My understanding is that Prism is an added option for those users seeking DSP, like what Roon and others have too. Though also the DSP engine has a somewhat different approach than the current ones as it’s running in the cloud as a feature thus avoiding another noisy device within a users chain.
(A) The comparison table between the platforms does not show any feature related to sonic quality! : )
[quote=“Pdave, post:13, topic:8744”]
Well if it’s already sounding better than Roon, JPlay etc even at this early stage than it might be promising
[/quote
]
(B) If all three platforms deliver a bit-perfect file to the same DAC, how could this claim be possible, technically?
(C) I like Paul and his folksy way of explaining things.

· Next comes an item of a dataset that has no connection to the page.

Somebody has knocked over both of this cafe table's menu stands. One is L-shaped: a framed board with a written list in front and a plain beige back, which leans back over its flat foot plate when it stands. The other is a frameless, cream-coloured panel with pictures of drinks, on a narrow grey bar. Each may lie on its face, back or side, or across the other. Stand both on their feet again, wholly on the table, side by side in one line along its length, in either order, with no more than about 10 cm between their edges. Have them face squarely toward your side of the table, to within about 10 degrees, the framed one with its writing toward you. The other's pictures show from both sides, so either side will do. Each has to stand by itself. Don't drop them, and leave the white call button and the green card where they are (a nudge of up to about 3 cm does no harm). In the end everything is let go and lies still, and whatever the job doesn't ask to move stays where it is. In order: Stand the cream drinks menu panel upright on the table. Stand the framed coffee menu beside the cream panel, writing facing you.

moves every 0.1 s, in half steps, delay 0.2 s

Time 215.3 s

I think he is a great representative for our industry. However, he is, by his own admission, not the industry’s leading technical expert, and so you always need to keep that in mind when listening to his explanations or claims.
(D} In this case, I think PS Audio is dramatically underestimating the software investment required to make this work long-term. It is one matter to debut a software platform that can play one file correctly once. It is a totally different matter to ensure that thousands, or tens of thousands of users–all with variable audio setups and signal paths–all have a great experience consistently, year over year. Without wishing any ill fortune on PS Audio, I would expect market exit in 3 years or less.
Fully agreed and I don’t understand PSAudio’s move here: even with all the AI Agentic in the world, they are not humanly staffed to handle such a software development…
Unless the software product is just a “fraud” (just a wrapper around Qobuz connect) or a tentative to “take the temperature” and see if they could have a chance to get a piece of the software player/agregator market for McGowan’s believers.
Also, I really question the recent coming of new dCS community members whose first posts are only there to promote the PSAudio’s solution and to state “it already sounds better than Roon/Audirvana/…”.